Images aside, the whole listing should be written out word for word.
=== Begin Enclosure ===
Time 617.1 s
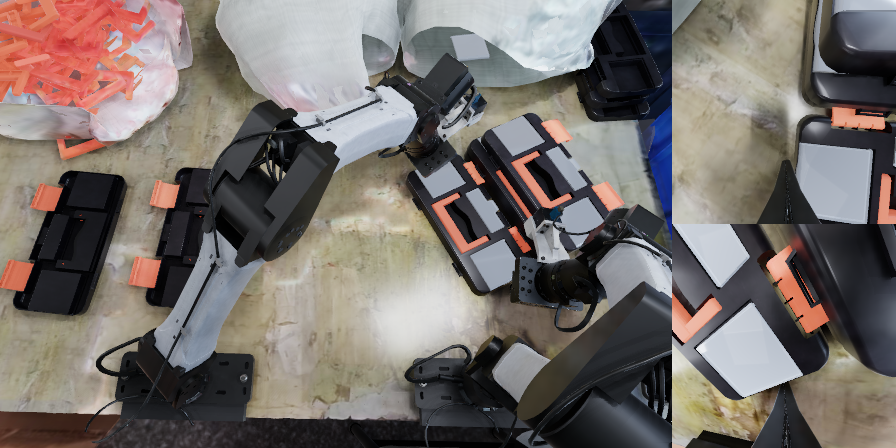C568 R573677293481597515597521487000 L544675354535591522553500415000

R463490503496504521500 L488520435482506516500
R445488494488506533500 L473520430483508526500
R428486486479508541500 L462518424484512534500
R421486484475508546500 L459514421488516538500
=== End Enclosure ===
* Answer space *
Time 617.1 s
C568 R573677293481597515597521487000 L544675354535591522553500415000

R463490503496504521500 L488520435482506516500
R445488494488506533500 L473520430483508526500
R428486486479508541500 L462518424484512534500
R421486484475508546500 L459514421488516538500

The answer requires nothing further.